How is data analytics changing logistics business?
Data and analytics are transforming many industries and businesses, and logistics is not an exception. The complex and dynamic nature of this sector, as well as the intricate structure of the supply chain, make logistics a perfect use case for data. Valuable insights obtained through data leveraging enable the industry players to optimize routing, to streamline factory functions, and to give transparency to the entire supply chain, for the benefit of both logistics and shipping companies alike.
Although the data that needs to be processed and managed becomes highly complex, it’s worth the effort to adopt the data culture as advanced data analytics helps consolidate an industry that has been traditionally fragmented.
The arrival and spread of big data usage dramatically changed the way businesses use to work with their analytics. Companies can now anticipate slow and busy periods, potential future supply shortage, and act accordingly.
According to the research, as much as 93% of shippers and 98% of third-party logistics companies believe that data analytics is critical to making intelligent decisions. 71% of them believe that big data improves quality and performance.
Logistics companies are using data and analytics to optimize their operations for the following purposes:
Solving inefficiencies and ensuring operational standards are respected by tracking any metric along the supply chain. Performance managers transform data insights into actionable results, such as the optimization of resource consumption or delivery routes. For instance, shippers expect the drivers to arrive on time, maintain docking schedules, and avoid wasted time. Data can help us to understand and monitor the performance of the workforce. It can also highlight when and which machines are performing poorly, allowing managers to intervene quickly. When the data is shared among partners, it can be used to improve the efficiency and transparency of the whole supply chain or network of partners.
Real-time data sharing with all partners is essential. The insights that a company gathers are useful both for a logistics company and for its partners. This type of data sharing in logistics can help improve operational efficiency by capturing fluctuating customer demand, external factors, and the operations of the partners. It will enhance transparency and help all stakeholders to streamline their processes, ultimately improving the quality of operational processes, and the overall performance of the logistics business.

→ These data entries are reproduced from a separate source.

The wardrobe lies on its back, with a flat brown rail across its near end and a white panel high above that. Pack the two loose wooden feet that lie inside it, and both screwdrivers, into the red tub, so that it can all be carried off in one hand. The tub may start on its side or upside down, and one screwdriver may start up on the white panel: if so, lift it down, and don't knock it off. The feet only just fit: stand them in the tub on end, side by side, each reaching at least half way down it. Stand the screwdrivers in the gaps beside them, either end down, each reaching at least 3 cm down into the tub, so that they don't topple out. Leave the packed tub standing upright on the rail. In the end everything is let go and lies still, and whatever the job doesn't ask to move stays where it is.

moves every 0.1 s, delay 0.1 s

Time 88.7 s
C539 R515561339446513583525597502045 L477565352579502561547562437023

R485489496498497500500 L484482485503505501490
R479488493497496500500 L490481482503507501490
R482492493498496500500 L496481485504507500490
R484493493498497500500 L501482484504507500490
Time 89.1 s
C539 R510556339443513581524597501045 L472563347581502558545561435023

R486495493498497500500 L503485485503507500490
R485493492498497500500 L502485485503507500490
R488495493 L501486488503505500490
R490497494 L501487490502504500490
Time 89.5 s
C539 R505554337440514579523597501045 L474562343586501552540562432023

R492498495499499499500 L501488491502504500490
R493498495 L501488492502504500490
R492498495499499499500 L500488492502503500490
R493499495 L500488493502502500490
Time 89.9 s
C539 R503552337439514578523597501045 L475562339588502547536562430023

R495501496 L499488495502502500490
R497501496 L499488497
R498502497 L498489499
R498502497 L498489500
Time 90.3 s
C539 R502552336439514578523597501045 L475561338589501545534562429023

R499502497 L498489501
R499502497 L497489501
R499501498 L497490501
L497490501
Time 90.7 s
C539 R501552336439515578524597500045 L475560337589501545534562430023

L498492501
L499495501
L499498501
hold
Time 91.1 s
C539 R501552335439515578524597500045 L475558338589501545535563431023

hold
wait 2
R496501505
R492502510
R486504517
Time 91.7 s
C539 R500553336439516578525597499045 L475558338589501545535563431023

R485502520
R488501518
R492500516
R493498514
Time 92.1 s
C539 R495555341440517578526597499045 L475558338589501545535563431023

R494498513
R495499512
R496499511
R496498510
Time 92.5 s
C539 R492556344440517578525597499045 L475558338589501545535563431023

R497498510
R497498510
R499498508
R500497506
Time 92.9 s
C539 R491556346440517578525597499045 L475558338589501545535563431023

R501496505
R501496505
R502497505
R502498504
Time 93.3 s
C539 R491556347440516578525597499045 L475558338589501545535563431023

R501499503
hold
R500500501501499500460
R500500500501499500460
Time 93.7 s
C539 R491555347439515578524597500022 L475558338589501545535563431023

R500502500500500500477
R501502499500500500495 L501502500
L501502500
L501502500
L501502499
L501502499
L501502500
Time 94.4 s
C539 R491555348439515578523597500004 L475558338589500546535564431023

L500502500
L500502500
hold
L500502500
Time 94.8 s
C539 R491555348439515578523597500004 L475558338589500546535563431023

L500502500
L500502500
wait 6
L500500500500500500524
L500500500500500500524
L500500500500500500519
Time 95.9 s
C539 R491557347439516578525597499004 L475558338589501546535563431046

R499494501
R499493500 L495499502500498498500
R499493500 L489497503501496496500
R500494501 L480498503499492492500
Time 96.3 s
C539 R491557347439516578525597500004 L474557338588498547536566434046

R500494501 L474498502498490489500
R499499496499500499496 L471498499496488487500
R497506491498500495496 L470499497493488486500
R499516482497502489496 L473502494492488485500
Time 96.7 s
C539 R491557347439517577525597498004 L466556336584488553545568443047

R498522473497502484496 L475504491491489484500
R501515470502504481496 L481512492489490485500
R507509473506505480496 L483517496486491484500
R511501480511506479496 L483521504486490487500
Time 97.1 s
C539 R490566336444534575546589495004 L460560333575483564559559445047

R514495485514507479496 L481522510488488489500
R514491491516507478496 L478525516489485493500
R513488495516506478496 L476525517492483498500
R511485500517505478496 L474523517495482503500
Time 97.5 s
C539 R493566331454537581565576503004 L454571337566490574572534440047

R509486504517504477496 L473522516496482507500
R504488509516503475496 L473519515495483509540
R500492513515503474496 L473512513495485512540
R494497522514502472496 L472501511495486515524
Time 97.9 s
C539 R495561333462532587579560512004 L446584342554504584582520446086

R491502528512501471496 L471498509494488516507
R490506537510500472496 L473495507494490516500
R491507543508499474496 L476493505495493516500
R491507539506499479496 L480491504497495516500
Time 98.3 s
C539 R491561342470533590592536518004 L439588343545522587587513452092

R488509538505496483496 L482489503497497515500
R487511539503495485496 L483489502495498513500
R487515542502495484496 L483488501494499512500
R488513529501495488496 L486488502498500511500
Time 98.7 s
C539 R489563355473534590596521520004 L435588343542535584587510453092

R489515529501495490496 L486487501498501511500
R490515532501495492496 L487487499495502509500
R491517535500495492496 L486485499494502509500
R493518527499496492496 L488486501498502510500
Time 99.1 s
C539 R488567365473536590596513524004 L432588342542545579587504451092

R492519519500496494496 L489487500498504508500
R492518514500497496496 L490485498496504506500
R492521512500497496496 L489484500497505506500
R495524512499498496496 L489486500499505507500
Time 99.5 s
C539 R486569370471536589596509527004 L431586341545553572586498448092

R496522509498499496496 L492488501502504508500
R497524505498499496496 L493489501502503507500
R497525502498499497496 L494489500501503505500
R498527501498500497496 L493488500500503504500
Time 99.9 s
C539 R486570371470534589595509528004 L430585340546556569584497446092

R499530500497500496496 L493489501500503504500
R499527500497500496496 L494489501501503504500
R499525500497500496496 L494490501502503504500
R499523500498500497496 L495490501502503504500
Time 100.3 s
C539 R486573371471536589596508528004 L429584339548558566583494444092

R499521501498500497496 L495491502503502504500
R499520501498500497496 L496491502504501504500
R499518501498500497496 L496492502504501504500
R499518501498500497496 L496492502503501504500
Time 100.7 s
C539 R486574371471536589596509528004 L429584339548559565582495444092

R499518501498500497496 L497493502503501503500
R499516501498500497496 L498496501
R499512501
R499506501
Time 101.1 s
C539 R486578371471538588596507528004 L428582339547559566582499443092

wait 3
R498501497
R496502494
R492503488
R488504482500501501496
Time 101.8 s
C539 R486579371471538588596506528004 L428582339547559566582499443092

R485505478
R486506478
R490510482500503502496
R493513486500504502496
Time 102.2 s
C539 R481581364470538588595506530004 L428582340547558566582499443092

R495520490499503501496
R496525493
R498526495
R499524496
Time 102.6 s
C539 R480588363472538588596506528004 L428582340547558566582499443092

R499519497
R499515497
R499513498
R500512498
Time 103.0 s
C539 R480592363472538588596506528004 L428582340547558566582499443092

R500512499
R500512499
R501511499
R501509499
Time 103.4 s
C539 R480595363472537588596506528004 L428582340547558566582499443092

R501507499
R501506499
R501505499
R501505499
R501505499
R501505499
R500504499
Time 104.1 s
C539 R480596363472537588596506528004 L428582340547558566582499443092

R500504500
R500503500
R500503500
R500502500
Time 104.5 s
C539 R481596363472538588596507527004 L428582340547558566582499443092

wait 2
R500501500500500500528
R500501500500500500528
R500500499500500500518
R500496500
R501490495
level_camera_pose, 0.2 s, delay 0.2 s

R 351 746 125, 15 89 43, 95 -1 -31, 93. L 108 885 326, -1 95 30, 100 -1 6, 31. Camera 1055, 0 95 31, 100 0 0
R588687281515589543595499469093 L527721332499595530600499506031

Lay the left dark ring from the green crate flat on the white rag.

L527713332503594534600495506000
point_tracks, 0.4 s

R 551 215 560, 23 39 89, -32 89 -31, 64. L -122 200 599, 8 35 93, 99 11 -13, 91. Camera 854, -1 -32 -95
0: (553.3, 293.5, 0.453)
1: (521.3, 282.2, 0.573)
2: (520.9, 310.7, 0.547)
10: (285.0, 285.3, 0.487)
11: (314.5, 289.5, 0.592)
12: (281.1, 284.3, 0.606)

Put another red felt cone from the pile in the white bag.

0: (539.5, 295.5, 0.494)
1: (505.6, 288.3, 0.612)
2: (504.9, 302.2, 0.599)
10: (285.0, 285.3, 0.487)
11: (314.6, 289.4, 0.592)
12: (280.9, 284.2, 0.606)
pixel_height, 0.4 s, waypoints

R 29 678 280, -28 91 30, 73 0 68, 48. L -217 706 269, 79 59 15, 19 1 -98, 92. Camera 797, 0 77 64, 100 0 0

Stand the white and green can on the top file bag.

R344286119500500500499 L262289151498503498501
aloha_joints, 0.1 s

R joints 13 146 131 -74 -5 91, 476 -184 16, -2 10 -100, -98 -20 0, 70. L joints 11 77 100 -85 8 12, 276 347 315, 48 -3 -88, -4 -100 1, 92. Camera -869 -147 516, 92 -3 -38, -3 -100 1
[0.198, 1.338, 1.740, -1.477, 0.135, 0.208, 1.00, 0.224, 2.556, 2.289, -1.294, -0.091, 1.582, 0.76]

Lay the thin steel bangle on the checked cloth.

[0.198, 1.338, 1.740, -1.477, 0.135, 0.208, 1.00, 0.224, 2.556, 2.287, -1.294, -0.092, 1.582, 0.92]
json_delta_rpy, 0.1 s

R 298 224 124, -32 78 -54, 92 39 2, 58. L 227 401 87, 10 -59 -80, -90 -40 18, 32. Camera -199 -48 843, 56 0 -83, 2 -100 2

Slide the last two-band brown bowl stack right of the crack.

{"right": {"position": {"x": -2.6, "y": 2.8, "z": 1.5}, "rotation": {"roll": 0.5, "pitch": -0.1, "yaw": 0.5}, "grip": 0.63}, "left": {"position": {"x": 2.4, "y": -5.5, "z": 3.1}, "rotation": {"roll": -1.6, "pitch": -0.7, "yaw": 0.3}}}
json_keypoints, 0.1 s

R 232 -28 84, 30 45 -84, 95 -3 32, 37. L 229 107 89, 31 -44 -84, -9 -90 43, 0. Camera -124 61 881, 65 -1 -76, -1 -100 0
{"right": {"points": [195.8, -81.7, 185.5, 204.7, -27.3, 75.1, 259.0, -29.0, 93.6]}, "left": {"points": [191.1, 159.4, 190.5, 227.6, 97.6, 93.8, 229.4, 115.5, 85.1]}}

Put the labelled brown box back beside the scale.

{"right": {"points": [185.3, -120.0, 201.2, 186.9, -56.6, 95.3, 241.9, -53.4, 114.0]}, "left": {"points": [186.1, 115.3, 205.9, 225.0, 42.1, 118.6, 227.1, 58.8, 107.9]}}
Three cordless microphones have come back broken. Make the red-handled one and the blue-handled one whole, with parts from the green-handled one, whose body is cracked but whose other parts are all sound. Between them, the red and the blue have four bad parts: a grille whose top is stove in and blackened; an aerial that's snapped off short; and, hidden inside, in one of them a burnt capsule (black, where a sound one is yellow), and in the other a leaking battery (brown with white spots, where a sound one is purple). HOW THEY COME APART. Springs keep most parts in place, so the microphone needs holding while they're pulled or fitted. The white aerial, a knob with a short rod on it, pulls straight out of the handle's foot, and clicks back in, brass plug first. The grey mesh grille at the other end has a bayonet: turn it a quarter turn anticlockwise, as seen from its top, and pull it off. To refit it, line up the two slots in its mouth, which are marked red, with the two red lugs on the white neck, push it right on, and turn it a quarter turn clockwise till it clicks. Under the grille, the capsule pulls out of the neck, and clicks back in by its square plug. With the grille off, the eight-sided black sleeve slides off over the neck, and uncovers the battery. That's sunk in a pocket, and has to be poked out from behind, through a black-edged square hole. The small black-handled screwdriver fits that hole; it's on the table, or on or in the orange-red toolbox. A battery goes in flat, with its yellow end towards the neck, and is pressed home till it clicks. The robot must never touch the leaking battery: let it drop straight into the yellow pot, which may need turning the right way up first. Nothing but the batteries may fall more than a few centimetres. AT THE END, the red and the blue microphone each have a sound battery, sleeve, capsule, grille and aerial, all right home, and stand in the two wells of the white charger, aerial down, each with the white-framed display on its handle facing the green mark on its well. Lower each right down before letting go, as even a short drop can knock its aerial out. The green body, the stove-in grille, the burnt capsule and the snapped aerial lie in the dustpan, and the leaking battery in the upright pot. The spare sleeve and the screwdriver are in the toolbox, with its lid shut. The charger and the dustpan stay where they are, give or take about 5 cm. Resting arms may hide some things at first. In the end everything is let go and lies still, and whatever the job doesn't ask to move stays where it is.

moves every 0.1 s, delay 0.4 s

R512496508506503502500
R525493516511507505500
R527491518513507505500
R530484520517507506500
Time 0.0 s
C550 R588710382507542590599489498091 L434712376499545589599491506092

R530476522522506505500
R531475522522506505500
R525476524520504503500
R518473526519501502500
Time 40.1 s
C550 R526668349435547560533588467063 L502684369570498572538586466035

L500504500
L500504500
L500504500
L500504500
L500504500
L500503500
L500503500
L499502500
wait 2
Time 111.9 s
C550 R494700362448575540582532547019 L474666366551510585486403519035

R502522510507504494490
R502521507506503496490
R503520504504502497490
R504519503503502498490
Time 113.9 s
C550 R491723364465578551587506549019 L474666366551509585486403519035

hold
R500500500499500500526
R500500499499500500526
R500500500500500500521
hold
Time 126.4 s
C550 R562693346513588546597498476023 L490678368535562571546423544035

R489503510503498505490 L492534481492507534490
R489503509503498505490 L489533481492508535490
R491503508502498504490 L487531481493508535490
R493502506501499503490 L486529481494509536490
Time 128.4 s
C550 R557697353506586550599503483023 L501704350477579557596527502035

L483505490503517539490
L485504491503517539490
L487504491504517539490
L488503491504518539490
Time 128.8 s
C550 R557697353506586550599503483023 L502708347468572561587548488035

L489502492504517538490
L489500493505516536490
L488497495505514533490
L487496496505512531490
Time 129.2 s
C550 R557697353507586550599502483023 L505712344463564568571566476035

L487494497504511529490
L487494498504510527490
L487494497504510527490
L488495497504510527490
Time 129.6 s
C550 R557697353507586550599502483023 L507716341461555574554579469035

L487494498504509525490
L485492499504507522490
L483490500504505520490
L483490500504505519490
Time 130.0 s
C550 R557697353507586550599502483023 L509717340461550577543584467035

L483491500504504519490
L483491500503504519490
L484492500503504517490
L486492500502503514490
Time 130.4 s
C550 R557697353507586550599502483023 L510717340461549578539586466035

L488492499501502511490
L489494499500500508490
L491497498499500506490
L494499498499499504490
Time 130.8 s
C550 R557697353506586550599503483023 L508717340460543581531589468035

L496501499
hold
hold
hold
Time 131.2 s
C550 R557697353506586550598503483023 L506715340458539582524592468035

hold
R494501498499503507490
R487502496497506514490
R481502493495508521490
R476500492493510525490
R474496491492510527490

Order processing capabilities
Having accurate, efficient data integration into the processes frees up additional space for the entry of new orders. Ultimately, this leads to more orders shipped, which further drives demand for the services within the supply chain. As a result, a business improves, and the amount of data in logistics grows to reveal problems within the existing processes.
Thanks to real-time GPS data, weather data, road maintenance data, and fleet, and personnel schedules integrated into a system looking at historic trends, the most optimized routes and time are selected for delivery. Improvement of visibility and order-to-cycle processes: logistics sector is using data to boost the speed of delivery and provide customers with real-time visibility over orders. Consumers expect shipments to be fast and easily trackable. Analyzing data to improve these operational aspects continuously leads to better quality partnerships and increased customer loyalty.
Metrics, KPIs and forecasting
These elements allow to monitor performance on an ongoing basis and identify inefficiencies based on real-time information. As soon as data indicates errors in picking rates, delays in picking procedures or that shipping lacks some items; managers have the information they need to intervene immediately. Predictive analytics can also be used to anticipate demand peaks for any product, at any time, at the right place, and the right price. Moreover, having insights on how customer demand will evolve helps plan and anticipate shifts, inventory shortages, and reduces costs.
Development of new business models and projects
New digital platforms will help remove supply chain inefficiencies, solve problems associated with asset underutilization, improve demand-supply matching, and increase visibility and connectivity across systems. The use of the solutions that will enhance operational clarity and connectivity between previously siloed systems enables stakeholders to connect throughout the supply chain.
Digitalization of crucial operations
Advanced analytics is applied to optimize operations in pricing, routing, and partial load shipment consolidation. As for the customer experience, the digital front end provides customers with a problem-free experience and improves internal operational visibility, automating previously manual processes. Automation of core internal business processes will surely simplify labor-intensive logistics operations.
Towards a data-driven logistics
Like many other industries, the logistics industry is going through several changes and adapting to the new digital environment. The leverage of data through innovative technologies that allow companies to have better and new data, and use it in more robust applications, is speeding up the path to a more efficient and sustainable supply chain.